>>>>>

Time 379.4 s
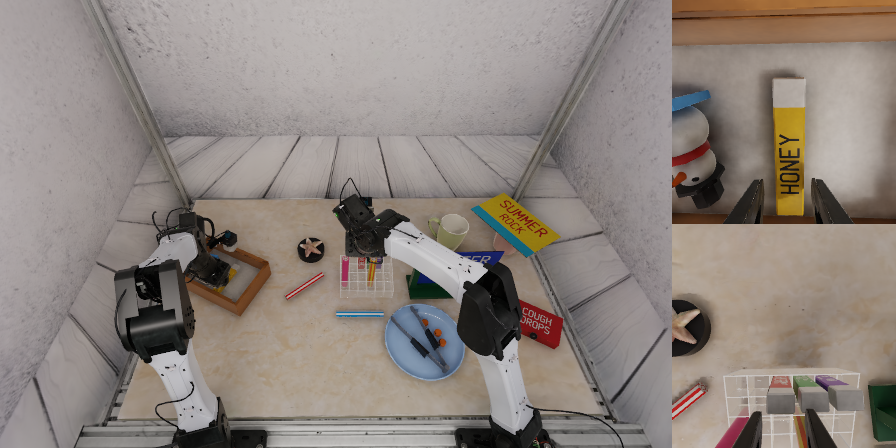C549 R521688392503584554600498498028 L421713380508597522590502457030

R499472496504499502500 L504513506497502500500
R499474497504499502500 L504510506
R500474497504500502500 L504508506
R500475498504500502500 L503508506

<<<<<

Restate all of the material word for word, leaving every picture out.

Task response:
Time 379.4 s
C549 R521688392503584554600498498028 L421713380508597522590502457030

R499472496504499502500 L504513506497502500500
R499474497504499502500 L504510506
R500474497504500502500 L504508506
R500475498504500502500 L503508506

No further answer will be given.